How COVID’s spread in the home offers clues for public health response
With states around the country lifting mask mandates, it is starting to seem like life is inching closer to “normal.” With the Omicron wave receding, more and more leaders are taking steps to transition from attempting to stop the virus in its tracks to learning to live with it.
But learning to live with Covid-19 should mean living with it strategically, by understanding as much as we can about our current state of risk and what we can do to minimize it. To keep Covid relatively at bay, really good data on spreading illness matters.
Health tools used in the home can tell us a lot about the dynamics of spreading illness that more common data sets like hospital admissions and lab test results cannot. For example, Kinsa anonymously tracks not only where and when illness is spreading, but also how it is spreading — that is, who spreads it to whom within a family, and how fast that transmission occurs. This is possible because Kinsa smart thermometers connect to an app that allows each family member to have their own profile, so the system can see which individual fell sick first and how quickly illness switched to another profile.
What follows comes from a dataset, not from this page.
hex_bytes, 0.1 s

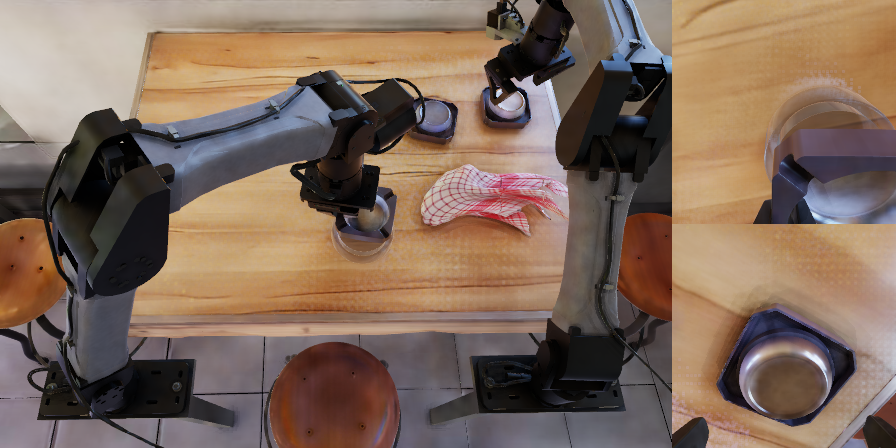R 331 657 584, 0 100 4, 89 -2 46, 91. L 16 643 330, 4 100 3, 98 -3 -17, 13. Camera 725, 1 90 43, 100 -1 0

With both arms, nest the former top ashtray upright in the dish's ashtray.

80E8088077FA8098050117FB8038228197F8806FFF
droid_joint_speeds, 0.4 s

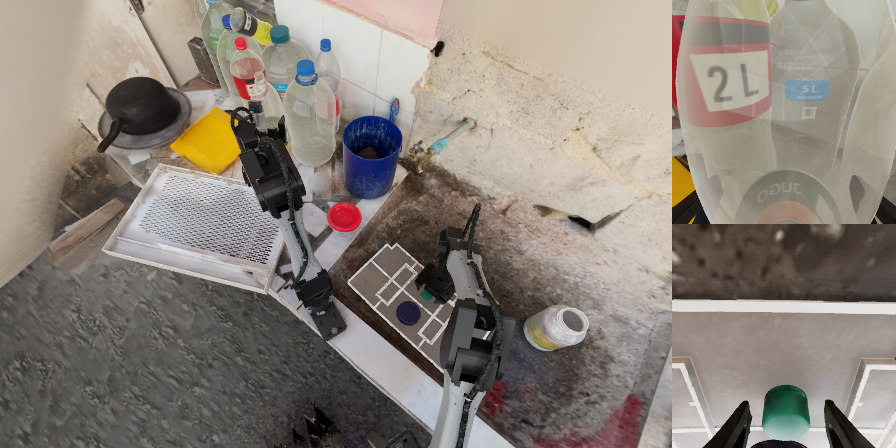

Looking at this aggregated and anonymized data at scale can provide critical insight into what precautions make the most sense to combat the viral foe we are facing. Kinsa data shows, for example, that Covid upended typical respiratory illness transmission patterns. From 2017 to early 2020 (before the rise of Covid), more than 75% of all cold and flu-like illness was brought into the home by children, who then gave it to others in the family. But when Covid arrived in early 2020, that pattern reversed. Adults became the index cases — they brought the virus into the home and spread it to their children.
This unique pattern has held true for each surge. With Omicron’s decline, we again see that transmission patterns are reverting back to normal, with children accounting for a greater proportion of household transmission. This is insight that no lab test will show.
So what does this mean for our return to normal? For removing masks indoors and in schools? If we know that adults are the primary source for household Covid-19 infections, it follows that the most impactful thing adults can do is to protect themselves to protect others. Getting vaccinated (and getting boosted) still remains one of the most powerful forms of protection, now and against future variants.
Kinsa’s mission is to stop the spread of infectious illness through earlier detection and earlier response. By arming ourselves with better information about where, when and how illness spreads, we give ourselves the best chance.